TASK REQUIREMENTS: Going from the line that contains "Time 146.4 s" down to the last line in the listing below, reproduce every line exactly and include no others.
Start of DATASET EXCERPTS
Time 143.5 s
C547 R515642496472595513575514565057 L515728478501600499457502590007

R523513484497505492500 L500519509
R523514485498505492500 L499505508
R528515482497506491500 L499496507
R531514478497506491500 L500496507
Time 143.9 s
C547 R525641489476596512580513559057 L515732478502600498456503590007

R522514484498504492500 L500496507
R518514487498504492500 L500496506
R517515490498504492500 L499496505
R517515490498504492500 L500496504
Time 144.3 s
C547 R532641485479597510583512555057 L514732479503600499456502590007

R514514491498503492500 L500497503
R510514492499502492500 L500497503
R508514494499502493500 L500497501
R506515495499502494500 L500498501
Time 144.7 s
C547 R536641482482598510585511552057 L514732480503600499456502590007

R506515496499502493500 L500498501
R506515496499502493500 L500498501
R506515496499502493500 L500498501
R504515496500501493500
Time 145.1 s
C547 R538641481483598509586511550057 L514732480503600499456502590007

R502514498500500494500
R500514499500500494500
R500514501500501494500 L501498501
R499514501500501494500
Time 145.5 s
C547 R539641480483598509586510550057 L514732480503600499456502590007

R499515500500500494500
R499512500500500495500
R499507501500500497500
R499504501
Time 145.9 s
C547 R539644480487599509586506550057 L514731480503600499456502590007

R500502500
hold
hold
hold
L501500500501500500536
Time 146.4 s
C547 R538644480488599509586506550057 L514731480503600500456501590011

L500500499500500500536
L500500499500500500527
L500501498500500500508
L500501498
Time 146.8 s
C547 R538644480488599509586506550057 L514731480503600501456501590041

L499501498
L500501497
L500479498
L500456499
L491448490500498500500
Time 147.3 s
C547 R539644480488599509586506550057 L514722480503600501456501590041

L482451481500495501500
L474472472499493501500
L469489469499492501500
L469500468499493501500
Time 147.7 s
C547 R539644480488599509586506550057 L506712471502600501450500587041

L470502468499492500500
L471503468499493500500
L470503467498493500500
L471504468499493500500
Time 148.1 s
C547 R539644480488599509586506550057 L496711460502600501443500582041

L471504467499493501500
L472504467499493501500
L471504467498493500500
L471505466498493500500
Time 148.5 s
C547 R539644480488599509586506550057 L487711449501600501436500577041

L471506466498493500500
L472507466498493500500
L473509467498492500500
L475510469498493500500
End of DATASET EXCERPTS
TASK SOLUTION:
Time 146.4 s
C547 R538644480488599509586506550057 L514731480503600500456501590011

L500500499500500500536
L500500499500500500527
L500501498500500500508
L500501498
Time 146.8 s
C547 R538644480488599509586506550057 L514731480503600501456501590041

L499501498
L500501497
L500479498
L500456499
L491448490500498500500
Time 147.3 s
C547 R539644480488599509586506550057 L514722480503600501456501590041

L482451481500495501500
L474472472499493501500
L469489469499492501500
L469500468499493501500
Time 147.7 s
C547 R539644480488599509586506550057 L506712471502600501450500587041

L470502468499492500500
L471503468499493500500
L470503467498493500500
L471504468499493500500
Time 148.1 s
C547 R539644480488599509586506550057 L496711460502600501443500582041

L471504467499493501500
L472504467499493501500
L471504467498493500500
L471505466498493500500
Time 148.5 s
C547 R539644480488599509586506550057 L487711449501600501436500577041

L471506466498493500500
L472507466498493500500
L473509467498492500500
L475510469498493500500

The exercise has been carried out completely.